Developing a Dorking Museum children’s book at the height of a pandemic

by Peter Brown

Dear Friends,

There is no more poignant sight in our town today than the Dorking Cockerel on the A24/A25 roundabout.  Like the shop window mannequin in H.G. Wells Time Machine, Mr Cockerel’s numerous outfits always seem to reflect the mood of the day while putting smiles on faces.  We are all children at heart.

Before this all kicked off, I was writing the outline treatment for a new Dorking Museum children’s action book.  The idea is to present a miscellany of family activities, based around our local history and landscape, to fire the imagination of inquisitive young minds.  Little did any of us know that the hand of the present was about to make its mark so forcibly on human history.  

Just when I thought everything would go on hold for months on end, I received the most heart-warming email from the mother of a local boy, Charlie, who is fascinated by fossils.  Mum included a photo of Charlie with his fossil collection (see below).  At home because of the lockdown, he had been taking part in a group videocall with his friends where they were discussing the fossils in his astounding collection!  Charlie wasn’t going to let a global pandemic or his confinement get in the way get in the way of his hobbies and discussing them face to face with his friends.   

We can learn a lot from Charlie and his generation about pursuing our interests and keeping in touch with friends in a lockdown.  We just have to think sideways.

As the Dorking Museum community, the thing that brings us all together is our shared passion for history and heritage – and history is happening in front of our eyes.  The museum’s new blog will help keep us all in touch with what we are doing.
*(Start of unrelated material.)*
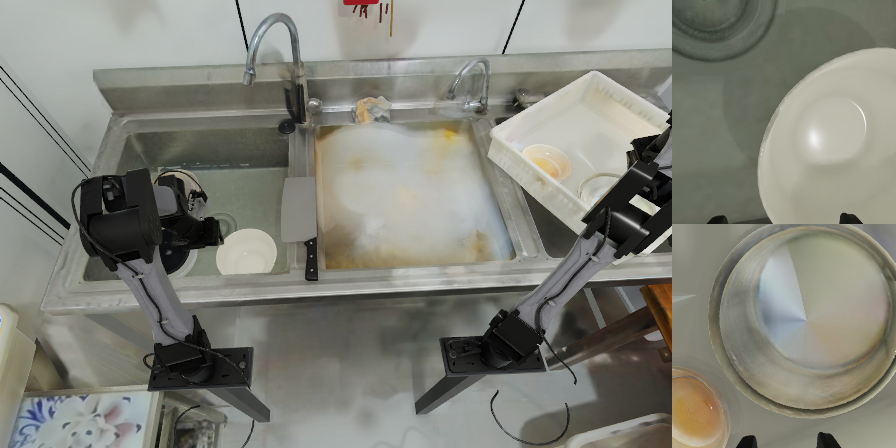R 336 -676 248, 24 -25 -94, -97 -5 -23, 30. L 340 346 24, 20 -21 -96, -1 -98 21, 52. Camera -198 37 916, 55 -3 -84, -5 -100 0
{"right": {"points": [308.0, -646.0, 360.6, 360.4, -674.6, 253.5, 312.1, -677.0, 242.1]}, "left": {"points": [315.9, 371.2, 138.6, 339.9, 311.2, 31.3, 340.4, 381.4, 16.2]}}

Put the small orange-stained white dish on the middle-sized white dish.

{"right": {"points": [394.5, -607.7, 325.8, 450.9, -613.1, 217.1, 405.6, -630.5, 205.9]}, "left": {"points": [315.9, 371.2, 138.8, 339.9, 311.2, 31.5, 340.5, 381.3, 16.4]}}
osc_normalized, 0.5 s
Perhaps it will inspire new interests.

One thing we can all do without leaving our homes is observe and record history in action. We owe this to future historians. Whenever the opportunity arises (within the infection control restrictions) photographers, diarists, poets, painters, sculptors, etc, should capture the moments in this extraordinary period.  History is happening at home as well as outside in the wider world and we are all eyewitnesses.  That goes for our children too.  We can all capture these events from our own perspectives.

I’m already hearing from friends, working at home using videoconferencing (instead of jetting off to meetings in Europe and beyond), how their enforced confinement is giving them more quality time to spend with their families.  What began as ‘apocalyptic’ empty streets and skies is now being relished as silence. A mixed blessing for many, I know, especially for those employed at Gatwick or Heathrow.  Yet people are also appreciating the sound of birdsong and I’m told young Charlie is going outside in the evenings with his bat detector! 

Whatever happens over the next few weeks and months, we are likely to emerge into a very different world from the one we left behind six weeks ago. 

We must observe and record these changes, in the ways that we work best.  For the children’s book it would be particularly interesting to follow these events through young eyes.  Photos of activities will be useful (I can post a suggested list later) as well as children’s diaries and artworks.  Please send anything you have to dinosaurpdb@gmail.com

When the time is right, I’d love to collate these records for Dorking Museum so they can be used for future projects and kept safe for the historians of tomorrow. 

Thank you, and please stay safe.

Best wishes,

Peter Brown

Author of The Vanishing River of Box Hill.